Mauricio Pochettino has a habit of walking into football clubs and making people feel like anything is possible. He did it at Southampton, he did it at Tottenham, he even had people briefly believing PSG could be fun to watch. Now he has turned his attention to the United States national team and, according to reports from BBC Sport, he is doing the same thing all over again.
The Argentine manager has reportedly united both the players and the fanbase around a genuine belief that the USA can compete for the World Cup title on home soil in 2026. That is a bold claim, and it is worth being honest about what it actually means in practice. The United States have never won a World Cup, have never reached a final, and are hosting a tournament that will also feature Brazil, France, England, Germany, Argentina and about fifteen other nations who all fancy their chances. So let us not get completely carried away.
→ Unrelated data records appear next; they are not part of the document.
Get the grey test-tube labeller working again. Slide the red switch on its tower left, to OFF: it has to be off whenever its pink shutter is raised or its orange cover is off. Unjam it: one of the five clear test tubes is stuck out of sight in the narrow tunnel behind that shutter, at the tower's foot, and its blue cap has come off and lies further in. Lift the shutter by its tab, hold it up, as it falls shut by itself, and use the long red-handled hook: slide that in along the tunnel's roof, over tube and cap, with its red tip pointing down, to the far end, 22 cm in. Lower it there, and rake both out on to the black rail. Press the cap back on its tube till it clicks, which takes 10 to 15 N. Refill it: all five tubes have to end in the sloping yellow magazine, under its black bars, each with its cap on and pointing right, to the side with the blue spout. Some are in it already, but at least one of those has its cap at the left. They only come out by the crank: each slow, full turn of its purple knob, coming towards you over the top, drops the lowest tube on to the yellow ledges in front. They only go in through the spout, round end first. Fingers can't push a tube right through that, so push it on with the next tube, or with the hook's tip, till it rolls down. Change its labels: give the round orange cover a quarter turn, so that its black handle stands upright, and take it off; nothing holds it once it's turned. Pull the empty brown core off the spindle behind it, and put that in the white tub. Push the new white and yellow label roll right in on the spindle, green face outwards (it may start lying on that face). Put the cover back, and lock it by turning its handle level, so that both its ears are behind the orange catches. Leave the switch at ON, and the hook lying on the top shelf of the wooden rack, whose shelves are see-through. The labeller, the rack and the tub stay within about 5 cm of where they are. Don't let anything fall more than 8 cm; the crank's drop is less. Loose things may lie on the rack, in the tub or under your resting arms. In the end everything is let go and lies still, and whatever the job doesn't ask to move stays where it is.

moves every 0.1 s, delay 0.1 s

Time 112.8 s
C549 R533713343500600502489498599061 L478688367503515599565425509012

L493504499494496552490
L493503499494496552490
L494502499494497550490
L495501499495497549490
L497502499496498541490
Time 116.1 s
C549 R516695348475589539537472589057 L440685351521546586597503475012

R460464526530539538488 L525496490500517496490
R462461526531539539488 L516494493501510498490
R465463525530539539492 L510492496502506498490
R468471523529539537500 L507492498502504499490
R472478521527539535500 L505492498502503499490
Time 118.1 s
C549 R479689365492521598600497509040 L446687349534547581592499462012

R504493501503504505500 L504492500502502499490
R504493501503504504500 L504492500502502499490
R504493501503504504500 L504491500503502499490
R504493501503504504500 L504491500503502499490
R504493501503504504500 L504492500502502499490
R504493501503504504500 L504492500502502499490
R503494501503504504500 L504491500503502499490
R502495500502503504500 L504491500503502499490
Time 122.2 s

But here is the thing — belief matters more than people give it credit for. Teams that feel genuinely unified and backed by a roaring home crowd can do strange and wonderful things in tournament football. Just ask any fan who watched Greece win Euro 2004 or Iceland rattle England out of theirs. Home advantage combined with a manager who genuinely connects with his players is not something to laugh off.
Pochettino brings real credibility to the role. This is a man who nearly won the Champions League with Spurs, which as a Manchester United fan is painful to admit, but fair is fair. He knows how to build a team, he knows how to get the best from younger players, and he knows what a winning mentality looks like even if he has not always quite got over the finish line himself.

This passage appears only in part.